On the eve of the battle
While the Polish army got stuck at Smolensk, the Russian army under Skopin-Shuisky’s command achieved impressive success, defeating the Poles and Tushins in several decisive battles. 12 March 1610 of the year Skopin-Shuisky entered Moscow, met as a national hero. Part of the Tushino went to the False Dmitry in a new camp in Kaluga. The other part of the Tushins and Poles gathered near Volokolamsk, where they finally quarreled and fought, hetman Rozhinsky fell ill and died (he might have been beaten to death). And this camp also split. Some of them left unconditionally to serve the Polish king — chieftain Zarutsky with several thousand Cossacks, part of the Poles. Getman Sapieha chose an alliance with a False Dmitry. A part of the Polish forces led by Zborowski continued to bargain with the king because of salary, demanding 100 thousand zlotys.
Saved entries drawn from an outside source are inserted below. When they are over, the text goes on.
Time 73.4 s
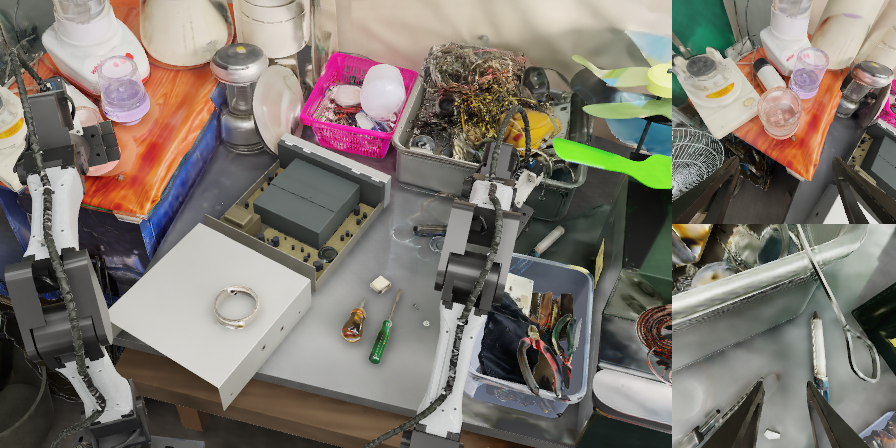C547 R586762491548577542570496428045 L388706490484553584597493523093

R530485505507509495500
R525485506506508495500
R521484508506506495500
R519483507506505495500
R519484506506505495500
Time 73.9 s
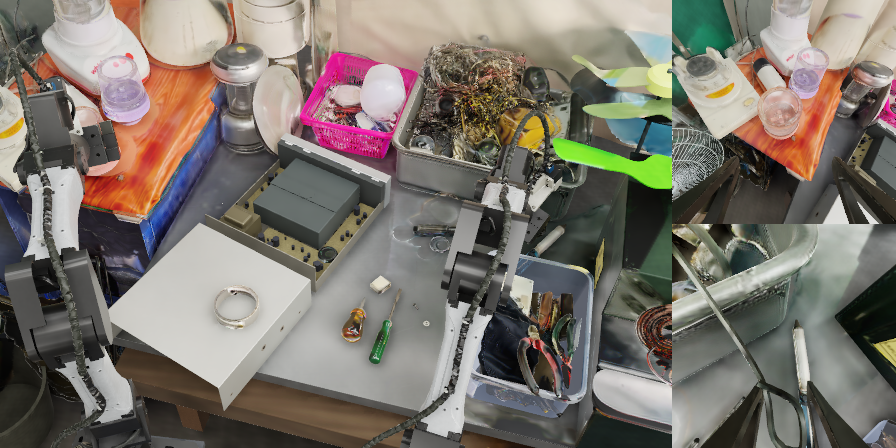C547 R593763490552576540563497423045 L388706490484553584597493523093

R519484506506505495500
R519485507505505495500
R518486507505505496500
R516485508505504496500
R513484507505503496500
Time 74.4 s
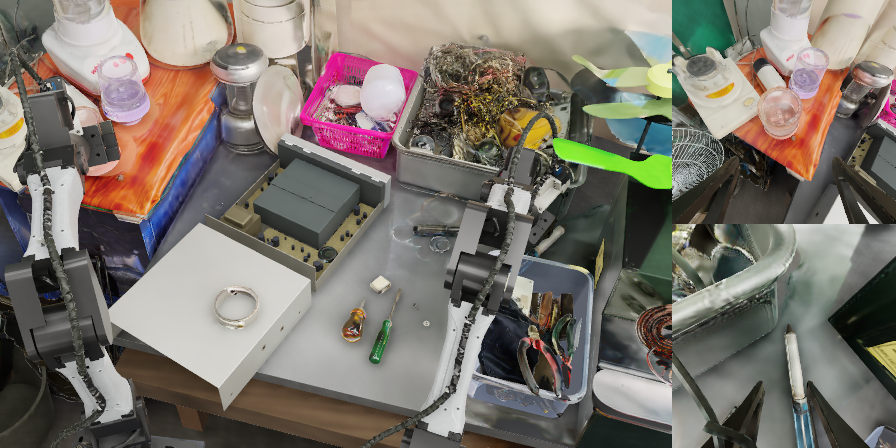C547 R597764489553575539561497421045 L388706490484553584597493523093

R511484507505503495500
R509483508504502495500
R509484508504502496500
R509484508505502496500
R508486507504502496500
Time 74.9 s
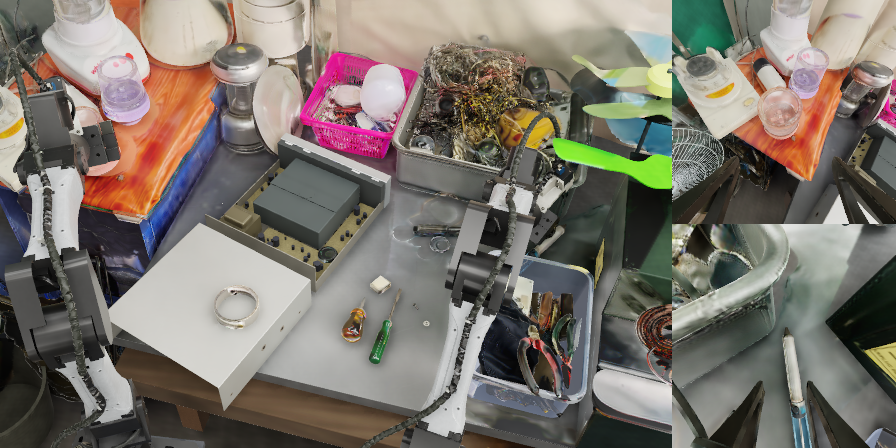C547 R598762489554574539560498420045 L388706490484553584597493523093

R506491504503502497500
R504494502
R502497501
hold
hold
The Poles and the Cossacks captured the cities of the Seversk land, which had previously supported False Dmitry II. The population of Starodub and Pochep was completely slaughtered during the battle. Kiev sub-class Ermine captured Chernihiv, completely plundered. Polish Bishop Sigismund expressed displeasure, because these cities and their population had to move to the Commonwealth. Therefore, Novgorod-Seversky was treated more gently, the townspeople capitulated under the terms of the “Smolensk articles” about Vladislav’s vocation. Gonsevsky starved out White.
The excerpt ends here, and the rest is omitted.